There is also the very real possibility of unintended viral recombination. What happens when a person with viral stomach flu eats food containing a dose of this viral food additive? It is certainly possible for the genetic material of the flu virus to interact with the genetic material of the viral phages, provoking an undesirable new viral infection.

Let's not forget that the FDA won't tell us which foods in the food supply contain genetically modified organisms (GMO). Seventy percent of the packaged food on grocery shelves already contains GMO adulterated food. These foods have viral promoter genes woven into the DNA of every cell, a technique used to implant a pesticide toxin into every cell of this fake food (see Fight for Your Health, chapter 15). What happens when the viral phages interact with the viral promoter genes in GMO food? What new virus will be encouraged to form?

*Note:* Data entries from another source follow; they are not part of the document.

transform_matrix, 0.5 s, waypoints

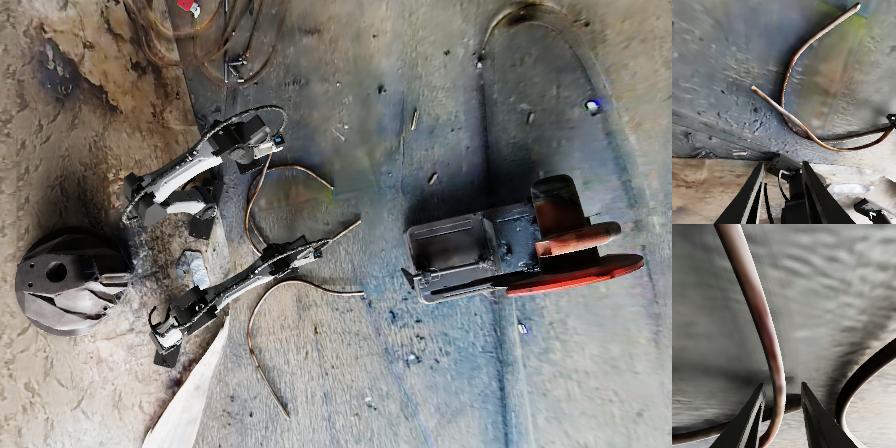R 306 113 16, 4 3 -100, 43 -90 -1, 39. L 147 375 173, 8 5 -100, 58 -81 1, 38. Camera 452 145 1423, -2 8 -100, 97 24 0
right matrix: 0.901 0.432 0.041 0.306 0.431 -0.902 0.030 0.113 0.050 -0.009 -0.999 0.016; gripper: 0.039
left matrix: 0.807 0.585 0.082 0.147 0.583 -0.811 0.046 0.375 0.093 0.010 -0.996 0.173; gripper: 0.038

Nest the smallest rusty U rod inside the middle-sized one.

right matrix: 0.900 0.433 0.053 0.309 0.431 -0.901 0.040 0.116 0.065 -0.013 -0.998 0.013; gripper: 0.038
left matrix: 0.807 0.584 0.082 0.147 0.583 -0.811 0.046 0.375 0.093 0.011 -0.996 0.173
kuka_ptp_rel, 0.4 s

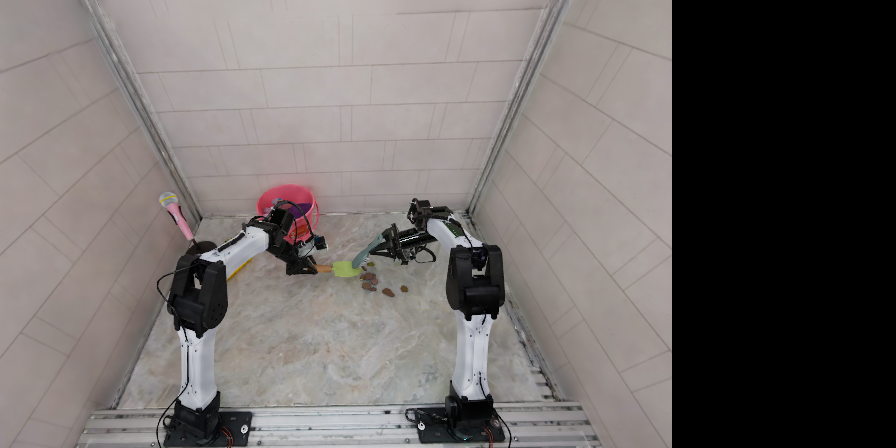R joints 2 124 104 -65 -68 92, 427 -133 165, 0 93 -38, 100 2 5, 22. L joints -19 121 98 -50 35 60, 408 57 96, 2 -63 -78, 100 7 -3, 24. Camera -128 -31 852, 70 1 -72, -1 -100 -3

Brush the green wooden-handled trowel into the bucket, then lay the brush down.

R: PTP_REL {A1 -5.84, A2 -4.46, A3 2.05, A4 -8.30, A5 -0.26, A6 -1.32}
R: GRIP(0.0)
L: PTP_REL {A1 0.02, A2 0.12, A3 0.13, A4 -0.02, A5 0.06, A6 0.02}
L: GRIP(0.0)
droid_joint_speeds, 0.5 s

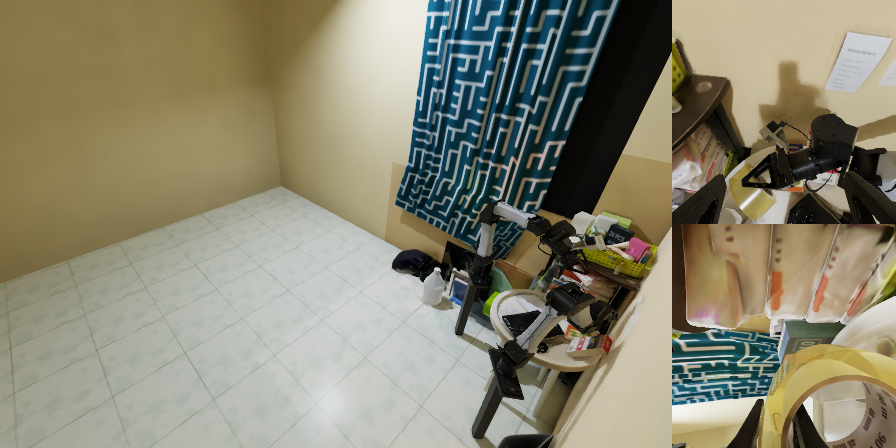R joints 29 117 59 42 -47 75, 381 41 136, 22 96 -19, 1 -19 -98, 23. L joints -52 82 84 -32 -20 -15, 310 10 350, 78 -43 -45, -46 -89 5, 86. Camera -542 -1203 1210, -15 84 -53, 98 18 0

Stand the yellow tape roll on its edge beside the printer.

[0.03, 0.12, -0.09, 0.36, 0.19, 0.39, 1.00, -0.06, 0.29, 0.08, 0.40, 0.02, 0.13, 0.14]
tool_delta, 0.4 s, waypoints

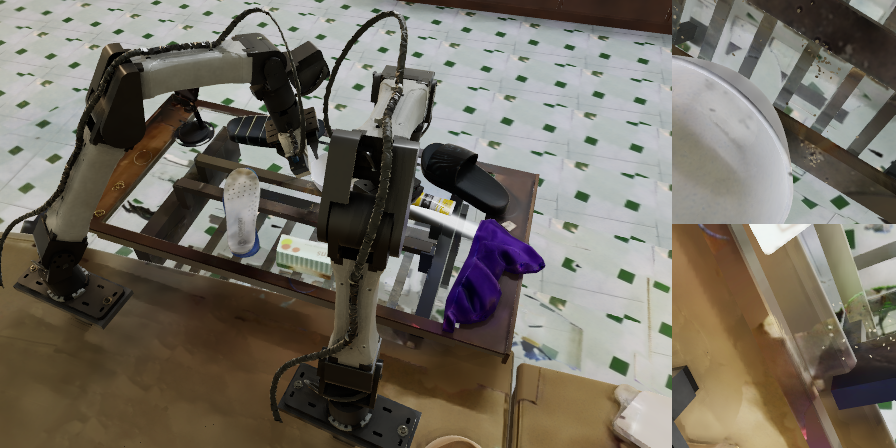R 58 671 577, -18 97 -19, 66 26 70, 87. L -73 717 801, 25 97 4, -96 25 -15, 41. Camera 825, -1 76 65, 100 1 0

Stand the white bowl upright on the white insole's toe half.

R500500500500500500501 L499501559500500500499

Keep in mind that the FDA wants to conduct this experiment on our food supply to protect a small minority, only about 2500 people, who are made seriously ill by this infection each year. The ill are mostly pregnant women, elderly with compromised immunity, and small children. It would be a lot more to the point if the FDA would simply warn such people that eating these foods, due to their poor quality of production, may be dangerous. What the FDA should really do is improve the quality of our food supply, the true source of the problem. Why expose millions of Americans to an unproven ingestion of live viruses for the benefit of so few?

The FDA has failed miserably for the past century to protect the public from the adulteration of our food supply by vested interests. This is just one more insult added to a long list of injuries.